The .NET AI tooling ecosystem has matured quickly enough that teams no longer need to make significant trade-offs to use it. The quality of the client libraries, the breadth of the documentation, and the community of examples have all reached a level comparable to the Python ecosystem for the most common AI integration patterns. Teams already invested in .NET infrastructure — Azure services, Entity Framework, ASP.NET Core — will find the .NET AI path the most natural route to local AI integration, avoiding the context-switching and operational complexity of maintaining a separate Python service for AI features within a predominantly .NET environment.

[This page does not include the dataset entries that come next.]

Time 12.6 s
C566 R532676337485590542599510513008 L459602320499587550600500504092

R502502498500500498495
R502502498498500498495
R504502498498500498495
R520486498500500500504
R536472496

The local AI stack — Ollama for inference, Microsoft.Extensions.AI for the .NET abstraction layer, and your existing ASP.NET Core or MAUI application as the host — is production-ready in 2026 and actively supported by Microsoft. Teams that build on it today are investing in a foundation that will remain relevant as both Ollama and the .NET AI ecosystem continue to improve, with the model-agnostic interface layer protecting the application code from changes in the underlying inference backend — a combination that positions .NET teams well for the continued evolution of local AI capabilities over the next several years — and the work you do integrating AI into your .NET applications today will compound as both model quality and tooling maturity continue to improve on a consistent trajectory — the foundation you build today is the one you will build on as the technology matures and the quality ceiling of local models continues to rise with each new generation of open-weight releases.